Concevoir et évaluer des systèmes de grande culture adaptés au changement climatique

Évaluation des performances de systèmes en agriculture de conservation sur le bassin Adour-Garonne : quelques résultats du programme BAG’AGES (2016-2021)

Lionel ALLETTO (INRAE – AGIR), Julie CONSTANTIN (INRAE – AGIR)

Le projet de recherche BAG’AGES, financé par l’Agence de l’Eau Adour-Garonne et la Région Occitanie, avait pour objectif de quantifier les performances agronomiques, environnementales et socioéconomiques de systèmes mobilisant différents niveaux de pratiques agroécologiques (diversification des rotations des cultures, utilisation de couverts végétaux, agroforesterie, réduction/ suppression du travail du sol), avec un effort particulier d’étude de systèmes en agriculture de conservation dans différents contextes agropédoclimatiques du bassin versant Adour-Garonne. Près de 60 exploitations réparties sur le bassin versant ont été enquêtées pour évaluer leurs performances technico-économiques à l’aide de différents indicateurs.

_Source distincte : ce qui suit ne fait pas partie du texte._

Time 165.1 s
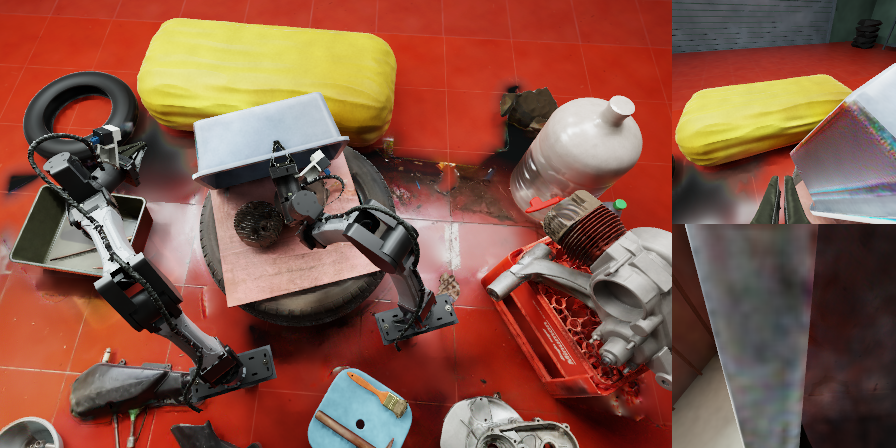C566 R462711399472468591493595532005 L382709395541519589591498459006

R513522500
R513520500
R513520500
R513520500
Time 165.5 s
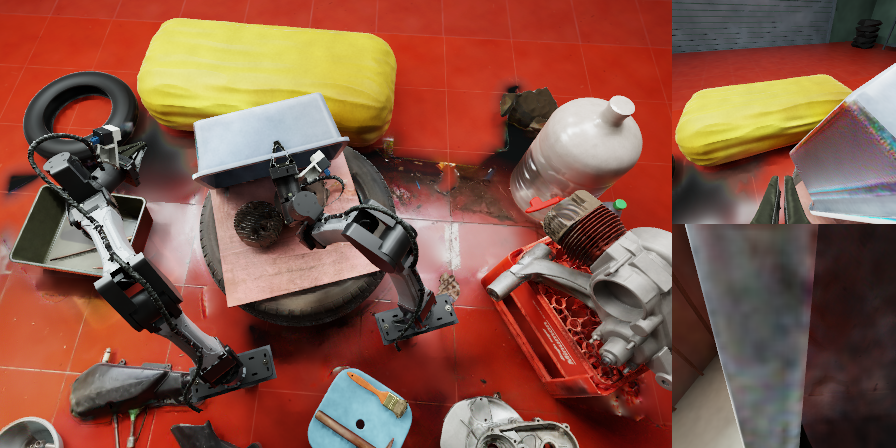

En parallèle, un réseau de 12 parcelles situées sur des exploitations a été instrumenté et suivi durant 3 années pour évaluer le fonctionnement global du système solplante en couplant expérimentation et modélisation. Enfin des travaux de modélisation à l’échelle de petits bassins versants ont visé à quantifier les effets des pratiques agroécologiques sur la dynamique hydrique de ces bassins. Dans cette courte synthèse, seuls les principaux résultats issus des parcelles suivies durant 3 années sont présentés.

Les travaux expérimentaux menés sur des parcelles en agriculture de conservation et, pour certains sites, sur des parcelles mitoyennes cultivées avec labour, font ressortir un fonctionnement hydrique des sols différent de celui observé sur des parcelles travaillées. Les capacités d’infiltration de l’eau sont généralement plus élevées (de 2 à 8 fois) et plus stables dans le temps, à l’échelle d’une saison culturale, que celles mesurées sur parcelles labourées.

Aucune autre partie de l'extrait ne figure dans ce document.